Studi kontemporer dalam psikologi juga memperkuat hubungan ini. Sebuah laporan dari Harvard yang dipublikasikan melalui Harvard Gazette oleh dua peneliti psikologi, Matthew Killingsworth dan Daniel Gilbert pada tahun 2010, menunjukkan bahwa tingkat kebahagiaan manusia lebih ditentukan oleh kemampuannya untuk hadir sepenuhnya di saat ini, dibandingkan dengan apa pun aktivitas yang sedang dilakukan. Dengan demikian, berjalan secara sadar bukan hanya memperbaiki kualitas perhatian, tetapi juga turut meningkatkan kualitas kebahagiaan kita.
Mulailah Jalan kaki; sebab di situ ada keheningan yang menyadarkan dan menyembuhkan
Maka, ketika jalan kaki dilakukan dalam kesadaran utuh, ia tidak lagi sekadar aktivitas transportasi atau olahraga ringan. Ia menjelma menjadi laku spiritual yang merawat tubuh, menyembuhkan pikiran, dan memulihkan relasi kita dengan hidup yang terlalu lama kita jalani secara terburu-buru.
Di tengah dunia yang serba cepat, gaduh, dan penuh tekanan, jalan kaki mengajarkan kita sebuah seni hidup melambat (slow living). Ia hadir bukan hanya sebagai solusi kebugaran tubuh, tetapi sebagai pintu masuk menuju keheningan batin dan keutuhan diri. Dari Frédéric Gros hingga Erling Kagge, dari Nietzsche hingga Will Self, semuanya mengisyaratkan bahwa dalam setiap langkah pelan yang kita ayunkan, tersimpan kemungkinan untuk berpikir lebih jernih, merasakan lebih dalam, dan menjadi lebih utuh sebagai manusia.

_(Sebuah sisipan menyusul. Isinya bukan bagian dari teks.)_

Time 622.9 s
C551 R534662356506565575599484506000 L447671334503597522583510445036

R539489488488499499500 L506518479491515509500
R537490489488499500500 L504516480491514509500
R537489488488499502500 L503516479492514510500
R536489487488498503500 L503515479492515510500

Berjalan bukan hanya soal bergerak secara fisik, melainkan praktik eksistensial yang memulihkan relasi kita dengan tubuh, pikiran, dan lingkungan sekitar. Ia membebaskan kita dari kepungan identitas sosial, dari repetisi rutinitas, dan dari keterikatan pada hasil. Jalan kaki memungkinkan kita hadir secara utuh di dunia, dalam ritme yang lebih manusiawi.
Maka, ketika hidup terasa suntuk, waktu terasa terburu, dan pikiran terasa berat; barangkali bukan solusi digital atau motivasi instan yang kita butuhkan. Mungkin yang kita perlukan hanyalah keluar sejenak, mengambil napas panjang, dan mulai melangkah. Satu langkah pelan, satu helaan napas sunyi. Sebab dalam kesederhanaan itulah kita menemukan kembali apa yang esensial: diri kita sendiri.

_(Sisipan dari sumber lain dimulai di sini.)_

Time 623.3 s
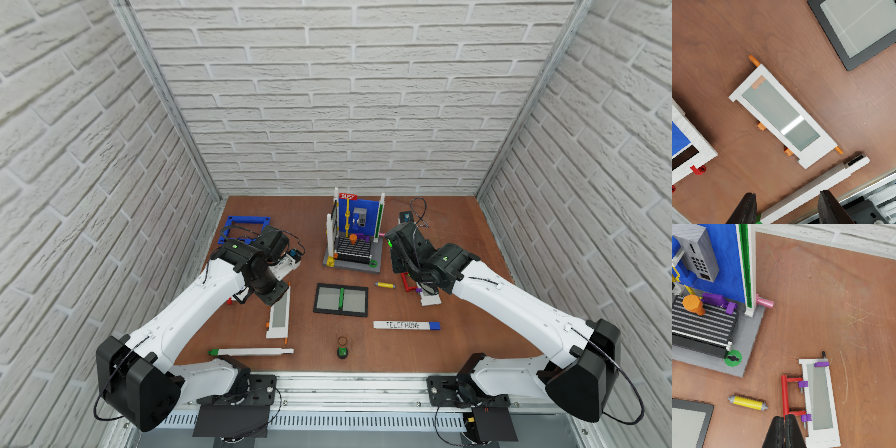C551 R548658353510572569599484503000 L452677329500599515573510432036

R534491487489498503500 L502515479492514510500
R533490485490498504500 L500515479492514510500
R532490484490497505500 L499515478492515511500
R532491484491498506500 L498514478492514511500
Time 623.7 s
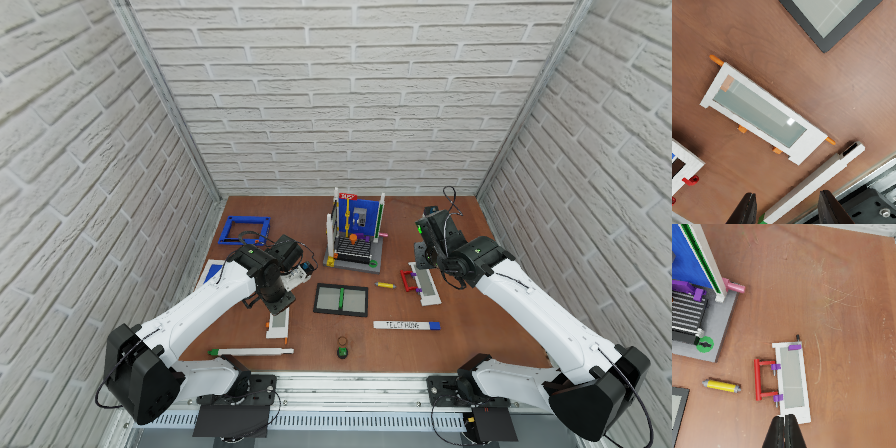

Dalam setiap langkah pelan yang kita ayunkan, sering kali tanpa sadar kita sedang menyusun ulang keruwetan batin, menjernihkan pikiran, dan menata ulang makna hidup. Jalan kaki bukan sekadar gerak tubuh, tapi ruang sunyi di mana gagasan-gagasan penting bisa tumbuh dan bersemi. Seperti yang pernah diungkapkan Friedrich Nietzsche dengan begitu tajam: “All truly great thoughts are conceived while walking.” Barangkali karena dalam berjalan, kita sedang mendekat pada hakikat: hadir secara utuh, pelan-pelan, namun penuh kesadaran.